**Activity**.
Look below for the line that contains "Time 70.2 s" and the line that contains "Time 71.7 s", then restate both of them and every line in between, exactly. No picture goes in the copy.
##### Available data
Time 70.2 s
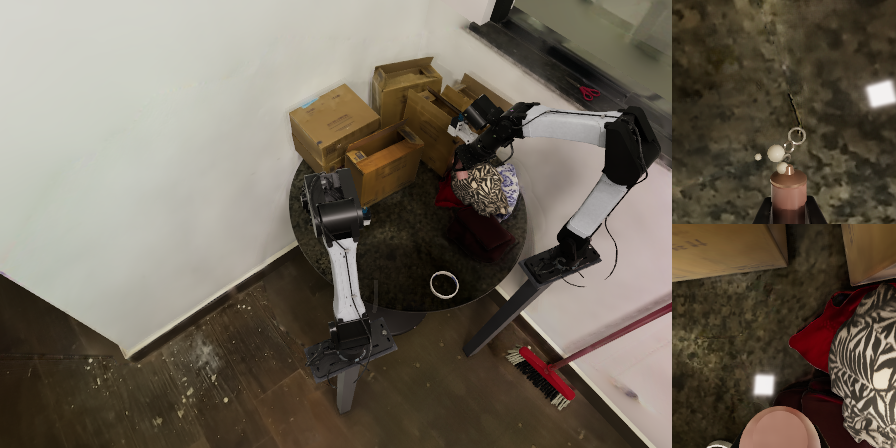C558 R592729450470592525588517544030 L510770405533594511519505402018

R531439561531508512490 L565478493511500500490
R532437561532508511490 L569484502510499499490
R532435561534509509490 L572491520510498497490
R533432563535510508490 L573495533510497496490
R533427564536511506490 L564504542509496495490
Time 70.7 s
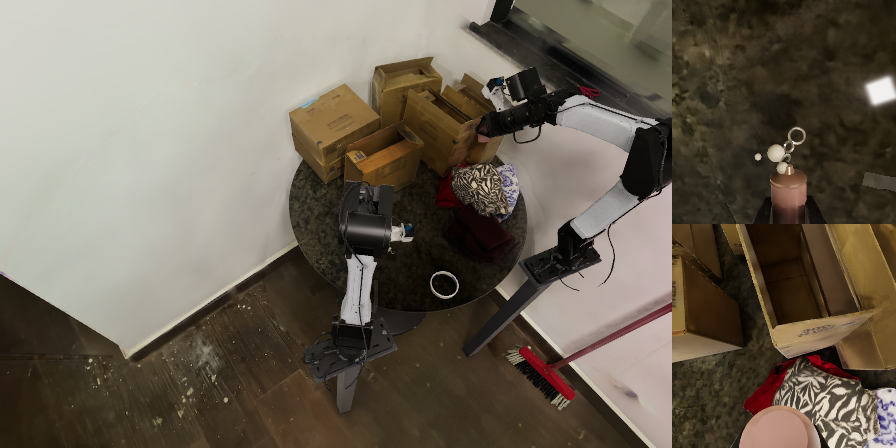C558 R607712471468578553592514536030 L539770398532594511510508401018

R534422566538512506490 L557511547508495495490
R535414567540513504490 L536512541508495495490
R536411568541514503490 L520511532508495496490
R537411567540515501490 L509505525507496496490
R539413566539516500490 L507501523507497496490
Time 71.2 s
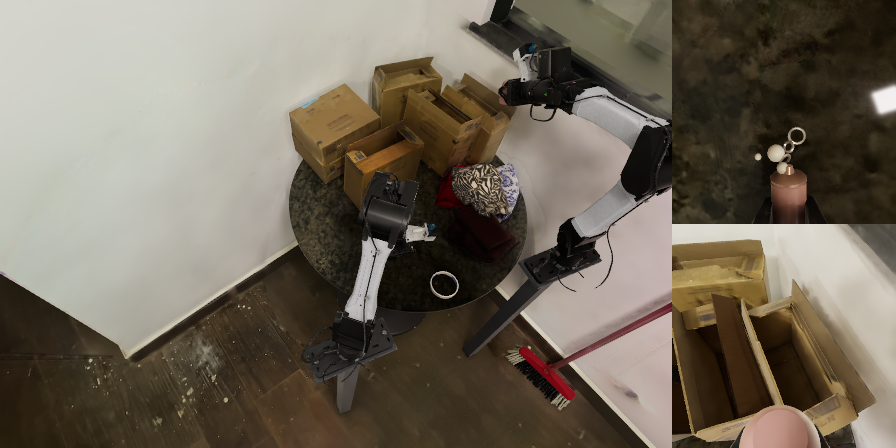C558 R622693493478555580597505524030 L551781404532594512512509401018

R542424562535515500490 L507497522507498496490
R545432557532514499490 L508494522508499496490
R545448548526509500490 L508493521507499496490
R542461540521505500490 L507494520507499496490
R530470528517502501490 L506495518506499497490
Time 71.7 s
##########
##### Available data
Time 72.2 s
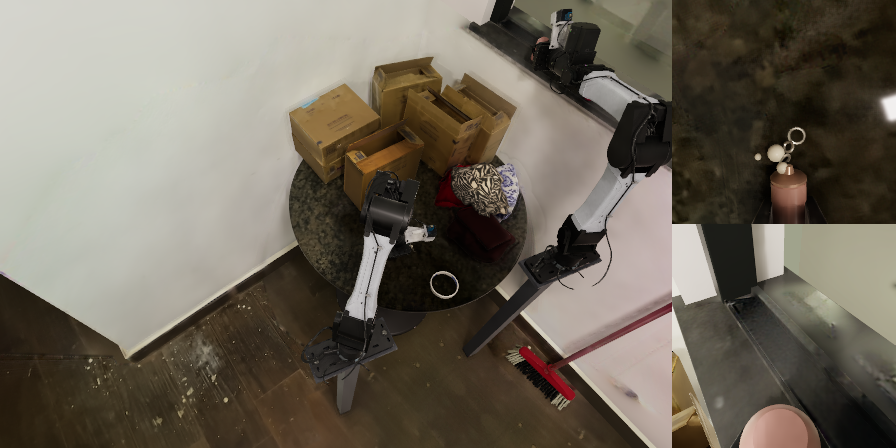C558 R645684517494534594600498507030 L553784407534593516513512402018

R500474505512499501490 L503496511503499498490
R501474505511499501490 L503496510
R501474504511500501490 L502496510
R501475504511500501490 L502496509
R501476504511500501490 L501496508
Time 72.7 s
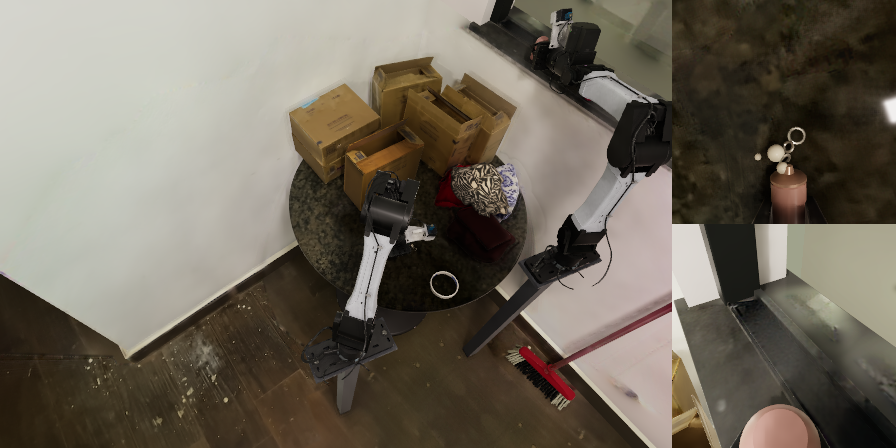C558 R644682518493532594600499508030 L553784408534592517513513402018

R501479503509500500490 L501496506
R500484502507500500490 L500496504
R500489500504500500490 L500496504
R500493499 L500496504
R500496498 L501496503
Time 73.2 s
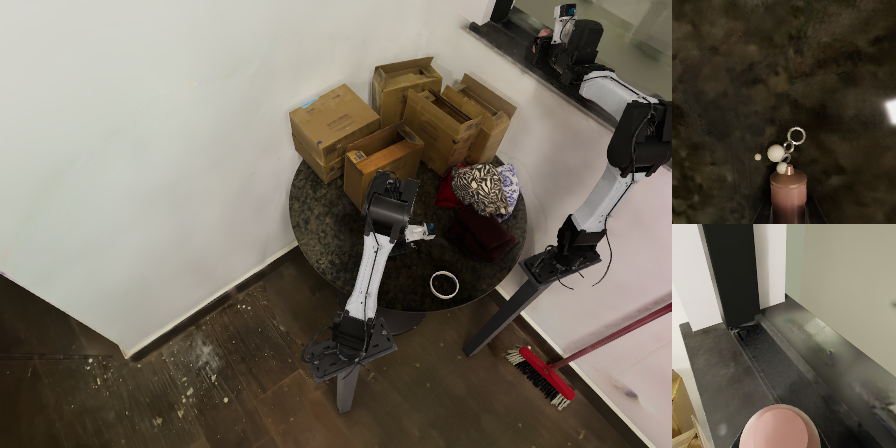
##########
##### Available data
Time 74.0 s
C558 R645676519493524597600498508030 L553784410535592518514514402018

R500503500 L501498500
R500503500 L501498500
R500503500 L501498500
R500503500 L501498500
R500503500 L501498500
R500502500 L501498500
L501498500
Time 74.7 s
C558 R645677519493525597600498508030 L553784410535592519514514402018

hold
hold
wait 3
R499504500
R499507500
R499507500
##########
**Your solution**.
Time 70.2 s
C558 R592729450470592525588517544030 L510770405533594511519505402018

R531439561531508512490 L565478493511500500490
R532437561532508511490 L569484502510499499490
R532435561534509509490 L572491520510498497490
R533432563535510508490 L573495533510497496490
R533427564536511506490 L564504542509496495490
Time 70.7 s
C558 R607712471468578553592514536030 L539770398532594511510508401018

R534422566538512506490 L557511547508495495490
R535414567540513504490 L536512541508495495490
R536411568541514503490 L520511532508495496490
R537411567540515501490 L509505525507496496490
R539413566539516500490 L507501523507497496490
Time 71.2 s
C558 R622693493478555580597505524030 L551781404532594512512509401018

R542424562535515500490 L507497522507498496490
R545432557532514499490 L508494522508499496490
R545448548526509500490 L508493521507499496490
R542461540521505500490 L507494520507499496490
R530470528517502501490 L506495518506499497490
Time 71.7 s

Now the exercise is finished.